Stan Smagala

No. 42
- Position: Safety

Personal information
- Born: April 6, 1968 (age 58) Chicago, Illinois, U.S.
- Listed height: 5 ft 10 in (1.78 m)
- Listed weight: 184 lb (83 kg)

Career information
- High school: Burbank (IL) St. Laurence
- College: Notre Dame
- NFL draft: 1990: 5th round, 123rd overall pick

Career history
- Dallas Cowboys (1990–1991); Pittsburgh Steelers (1992);

Career NFL statistics
- Games played: 11
- Stats at Pro Football Reference

= Stan Smagala =

American football player (born 1968)

Stanley Adam Smagala (born April 6, 1968) is an American former professional football player who was a safety in the National Football League (NFL) for the Dallas Cowboys and Pittsburgh Steelers. He played college football for the Notre Dame Fighting Irish.

==Early life==
Smagala grew up in Chicago, Illinois, and attended St. Laurence High School, where he practiced football, wrestling and track. The summer before his senior year, he attended a football camp held by the University of Notre Dame, where he tied the camp record for the fastest 40-yard dash.

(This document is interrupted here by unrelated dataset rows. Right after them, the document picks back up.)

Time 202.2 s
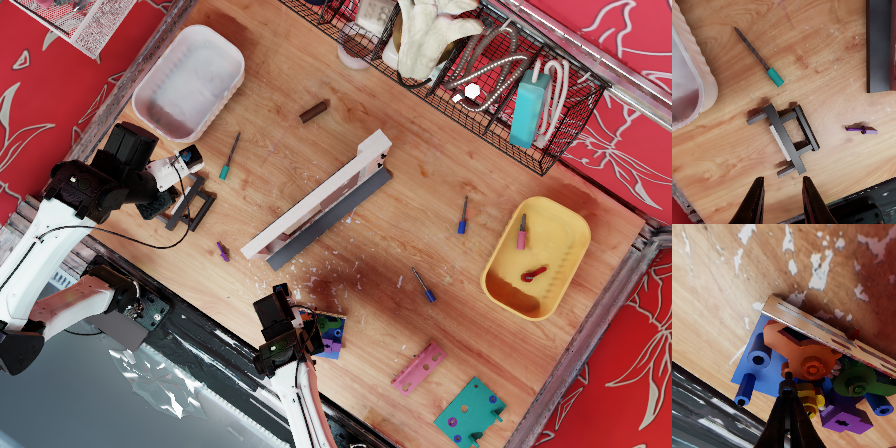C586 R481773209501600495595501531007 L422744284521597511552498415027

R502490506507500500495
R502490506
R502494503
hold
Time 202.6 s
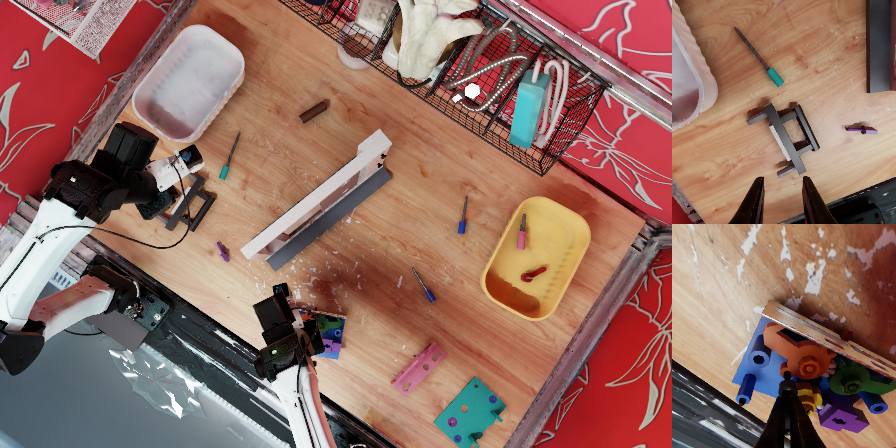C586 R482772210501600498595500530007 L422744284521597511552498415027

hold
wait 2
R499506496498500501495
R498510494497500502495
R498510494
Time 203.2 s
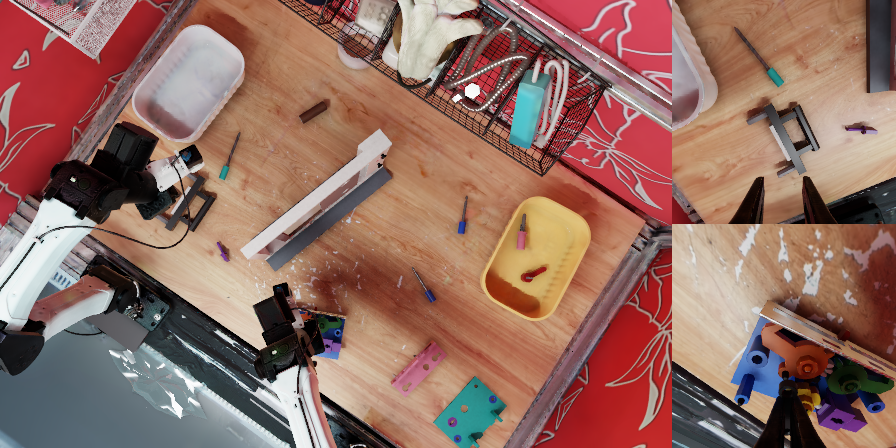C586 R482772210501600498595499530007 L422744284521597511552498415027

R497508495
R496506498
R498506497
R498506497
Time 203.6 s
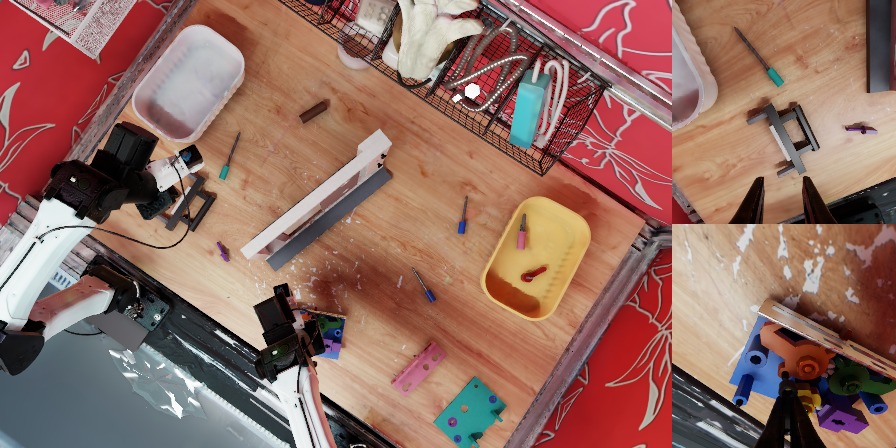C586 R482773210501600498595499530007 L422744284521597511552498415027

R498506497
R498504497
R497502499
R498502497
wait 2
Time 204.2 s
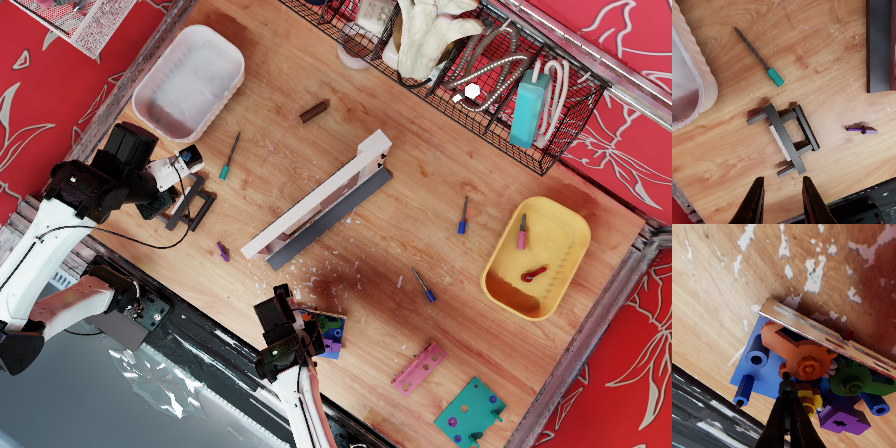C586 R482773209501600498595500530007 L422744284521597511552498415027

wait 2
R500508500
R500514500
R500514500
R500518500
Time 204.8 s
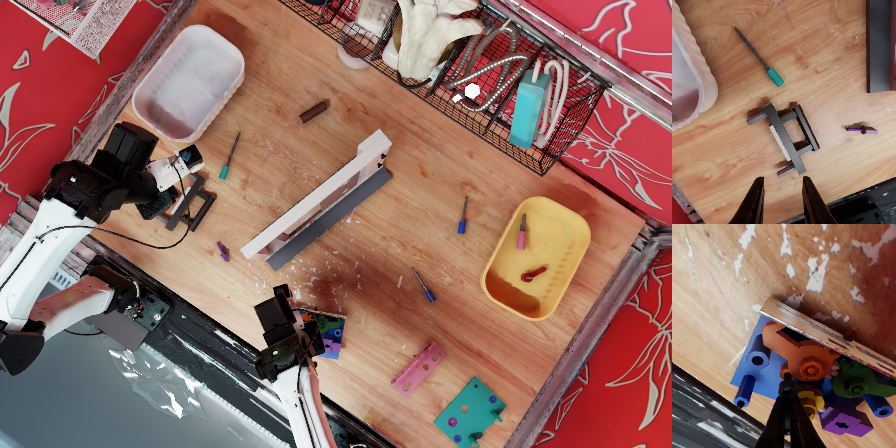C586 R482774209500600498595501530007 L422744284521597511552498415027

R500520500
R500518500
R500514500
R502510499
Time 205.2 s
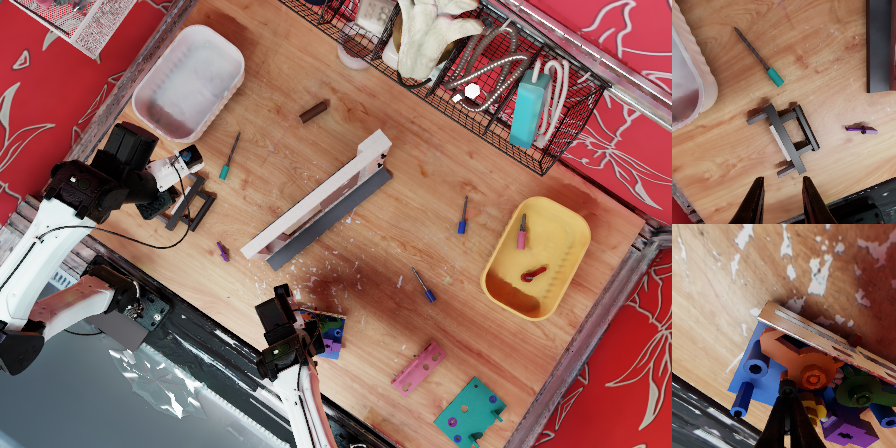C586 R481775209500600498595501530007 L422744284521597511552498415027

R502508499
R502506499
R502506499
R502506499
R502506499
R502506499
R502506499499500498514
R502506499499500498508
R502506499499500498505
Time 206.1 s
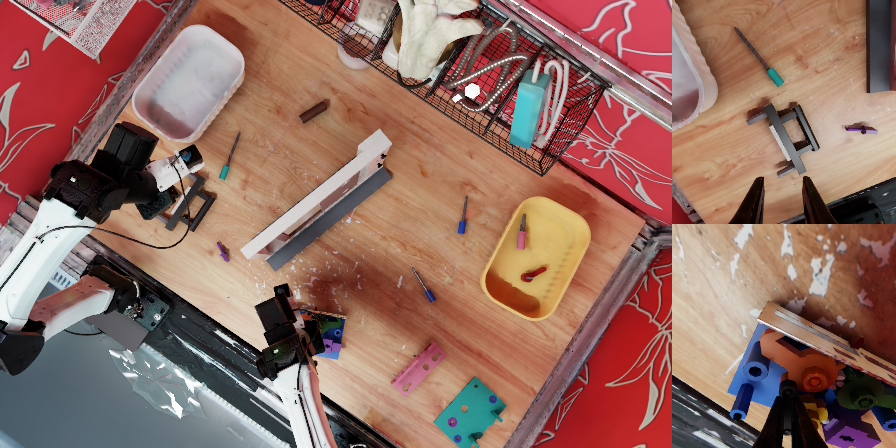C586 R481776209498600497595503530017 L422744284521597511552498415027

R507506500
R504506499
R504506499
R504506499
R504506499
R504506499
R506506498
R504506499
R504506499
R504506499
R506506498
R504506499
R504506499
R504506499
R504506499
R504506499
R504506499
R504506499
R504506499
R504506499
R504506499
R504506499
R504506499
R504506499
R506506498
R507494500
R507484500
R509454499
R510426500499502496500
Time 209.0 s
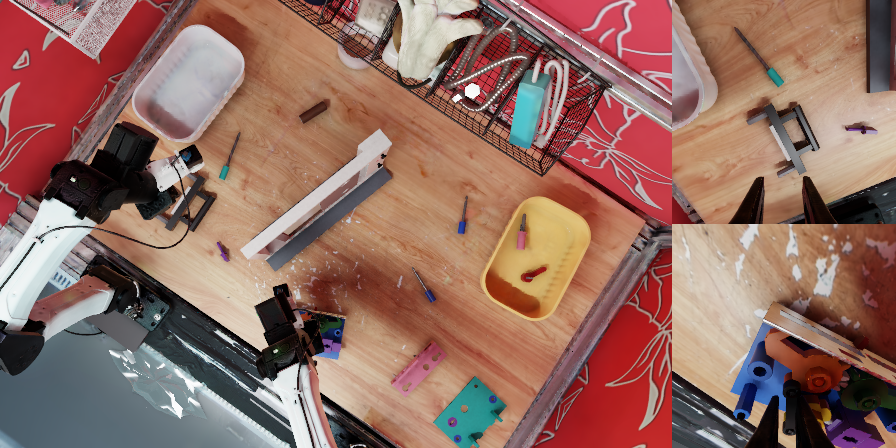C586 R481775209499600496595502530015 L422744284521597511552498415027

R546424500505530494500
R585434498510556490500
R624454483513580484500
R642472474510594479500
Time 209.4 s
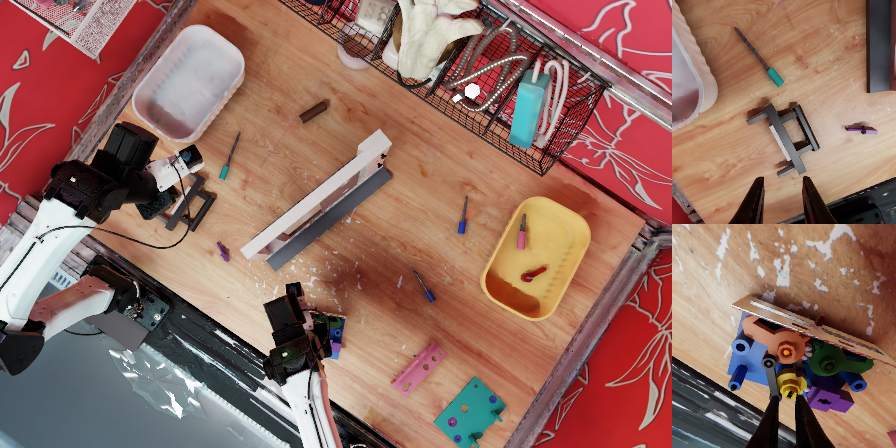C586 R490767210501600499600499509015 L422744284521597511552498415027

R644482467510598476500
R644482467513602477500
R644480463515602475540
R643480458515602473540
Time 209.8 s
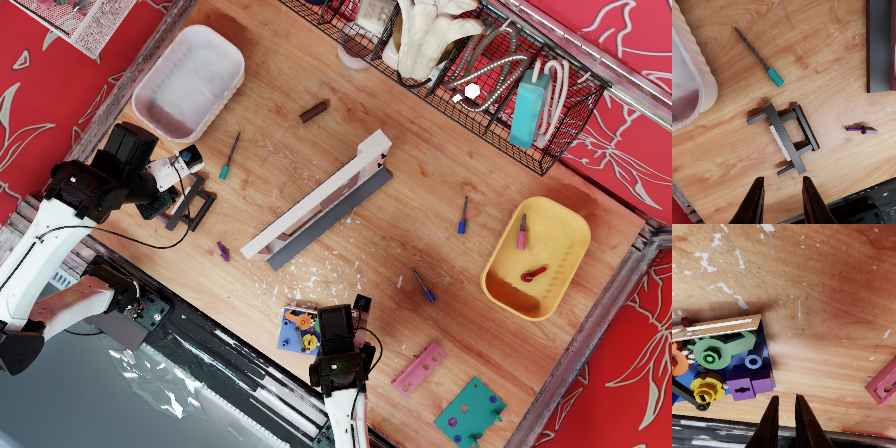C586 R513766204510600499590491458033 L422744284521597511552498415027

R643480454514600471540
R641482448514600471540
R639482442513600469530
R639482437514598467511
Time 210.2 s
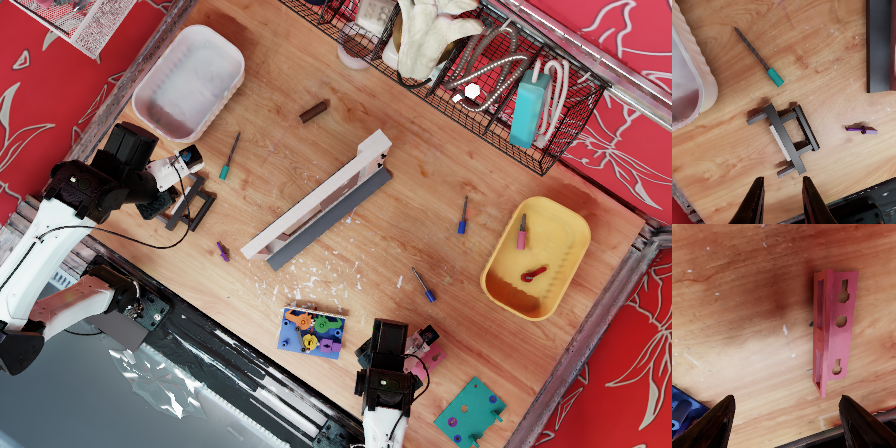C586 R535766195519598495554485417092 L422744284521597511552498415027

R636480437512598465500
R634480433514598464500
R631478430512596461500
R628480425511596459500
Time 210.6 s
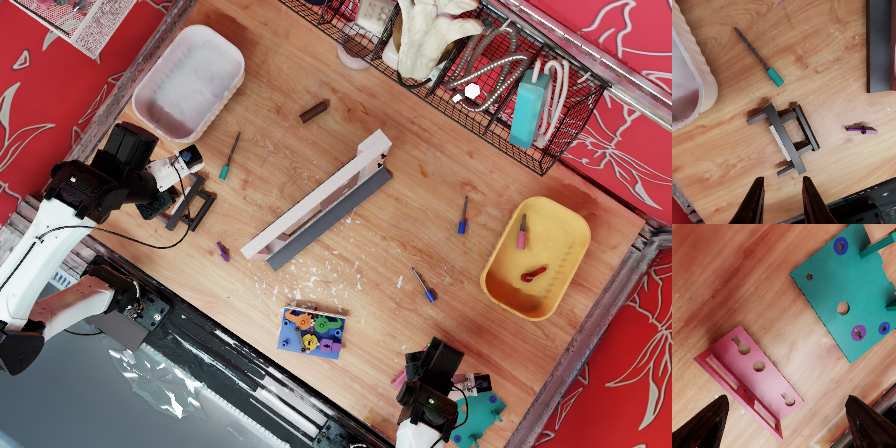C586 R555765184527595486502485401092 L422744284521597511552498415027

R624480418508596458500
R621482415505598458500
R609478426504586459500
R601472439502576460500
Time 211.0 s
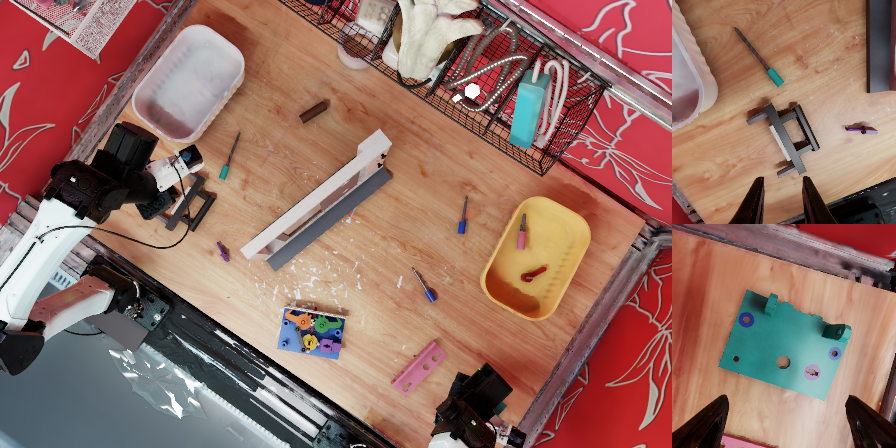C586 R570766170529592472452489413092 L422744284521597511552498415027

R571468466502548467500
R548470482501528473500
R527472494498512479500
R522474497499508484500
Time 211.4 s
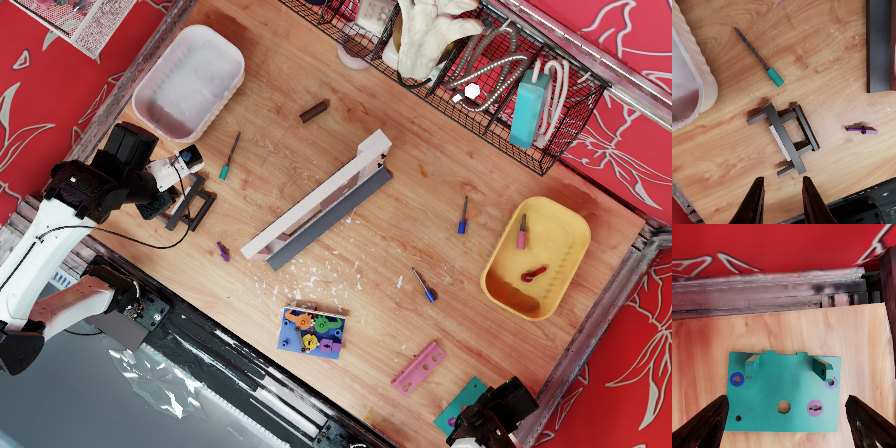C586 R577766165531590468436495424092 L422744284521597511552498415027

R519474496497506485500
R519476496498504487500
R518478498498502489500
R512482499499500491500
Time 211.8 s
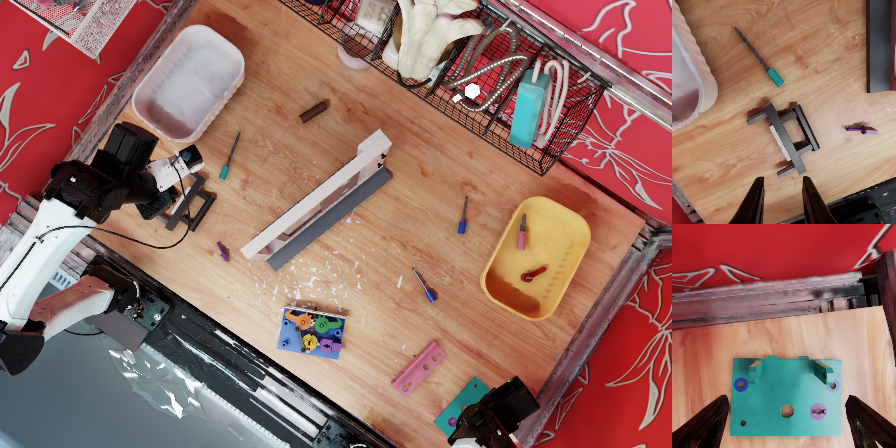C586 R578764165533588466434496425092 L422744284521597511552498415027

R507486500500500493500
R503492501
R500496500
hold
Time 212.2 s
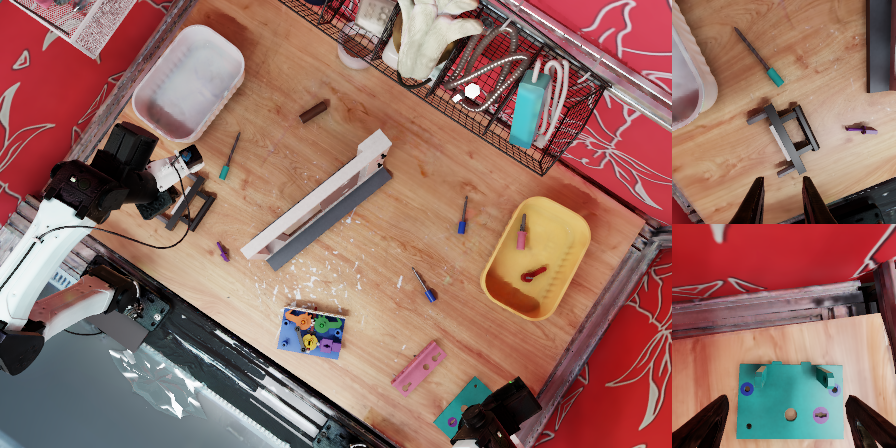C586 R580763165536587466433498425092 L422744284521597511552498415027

As a senior running back, he posted 140 carries for 900 rushing yards and received All-city honors. He also rushed for 300 yards and three touchdowns in a playoff game.

==College career==
Smagala accepted a football scholarship from the University of Notre Dame. Although he had never played the position before, he was converted into a cornerback because he was considered small for a running back.

Even though head coach Lou Holtz tried to convince him to transfer to another school, as a sophomore he was the team's second fastest player (4.35 seconds in the 40-yard dash) behind wide receiver Tim Brown and became a three-year starter at right cornerback. As a junior, he was paired at cornerback with Todd Lyght.

Due to the teams Notre Dame played, Smagala was required to cover wide receivers like Andre Rison, Michael Irvin, Brian Blades, Brett Perriman, Reggie Rembert and Greg McMurtry.

His most famous play was a 64-yard interception return for a touchdown against the number 2 ranked University of Southern California in 1988. He also helped the team win a national championship and achieve a school-record 23-game winning streak.

==Professional career==

===Los Angeles Raiders===
Smagala was selected by the Los Angeles Raiders in the fifth round (123rd overall) of the 1990 NFL draft, but was immediately traded to the Dallas Cowboys in exchange for a sixth round (#158-James Williams), eighth round (#197-Arthur Jimerson), ninth round (#230-Leon Perry), tenth round (#259-Jim Szymanski) and an eleventh round (#304-Myron Jones) draft choice.

===Dallas Cowboys===
On September 23, 1990, he suffered a broken left forearm while helping force a fumble against the Washington Redskins and was placed on the injured reserve list. In that game, he also saw action at strong safety. He finished the season with 2 special teams tackles and one quarterback pressure.

He was waived on August 26, 1991. On October 17, he was re-signed to replace first-year player Donald Smith. He appeared in 8 games, playing mainly on special teams and making 8 tackles.

===Pittsburgh Steelers===
On April 2, 1992, the Pittsburgh Steelers signed Smagala as a Plan B free agent. He was placed on the injured reserve list with a knee injury on September 1. He was released on August 22, 1993.

==Personal life==
After football, he worked for a Real Estate Development company.